A survey of distributed deep learning frameworks

Distributed deep learning is a powerful approach to training and deploying large-scale deep learning models on distributed clusters of CPUs or GPUs. This allows for the training of much larger and more complex models than would be possible on a single machine, and can also significantly reduce training time. GPUs are commonly used in deep learning because they are highly efficient at performing the matrix multiplication operations fundamental to deep learning algorithms. DDL frameworks provide the necessary tools and interfaces for developers to efficiently build, train, and deploy their deep learning models in a distributed environment. These frameworks handle the challenges of coordinating the training process across multiple machines, such as data parallelism, model parallelism, and distributed communication.

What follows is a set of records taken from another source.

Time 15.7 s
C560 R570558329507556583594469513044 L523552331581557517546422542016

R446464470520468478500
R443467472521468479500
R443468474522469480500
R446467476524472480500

In this study, BigDL [5] was selected as the distributed deep learning framework for CPU clusters, providing a cost-effective and scalable solution for running high-scale deep learning models on large datasets. BigDL, an open-source distributed deep learning library developed by Intel and built on Apache Spark, enables organizations to leverage their existing CPU clusters to run deep learning workloads without the need for expensive GPUs. It also simplifies the data loading from big datasets stored in the Hadoop cluster. BigDL achieves significant performance gains on Intel CPUs by leveraging Intel’s Math Kernel Library (MKL). With its distributed computing capabilities, BigDL can accelerate deep learning computations and distribute workloads across multiple CPUs in a cluster, delivering high performance and scalability for deep learning inference. BigDL is a valuable solution for industries where Intel CPUs are widely used. The following section will discuss BigDL in more detail, including its implementation in different environments, the techniques used in DDL, and the challenges faced during implementation.

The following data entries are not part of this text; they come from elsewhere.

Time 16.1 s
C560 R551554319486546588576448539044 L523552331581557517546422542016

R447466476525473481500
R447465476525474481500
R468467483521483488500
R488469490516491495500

In order to expand our understanding of different distributed deep learning frameworks, let’s explore another widely-used framework known as Horovod. By examining different DDL frameworks, this exploration helps in gaining insights into the available options and essential considerations for making an informed choice. Horovod is a distributed deep-learning framework that was originally developed by Uber Technologies and is now maintained by the LF AI Foundation. It is a strong contender in the DDL field because of its design and capabilities. Horovod provides a simple and easy-to-use interface for distributed training of deep learning models. It supports multiple deep learning frameworks such as TensorFlow, PyTorch, and MXNet, and it can be used with various types of deep learning models such as Convolutional Neural Networks (CNNs), Recurrent Neural Networks (RNNs), and Transformer Networks. Horovod is a powerful and efficient distributed deep-learning framework that can help researchers and data scientists scale their models to large clusters of GPUs and CPUs. Its use of Ring-Allreduce and MPI helps to reduce communication overhead and improve the scalability of distributed training, making it a popular choice for large-scale deep-learning workloads [6].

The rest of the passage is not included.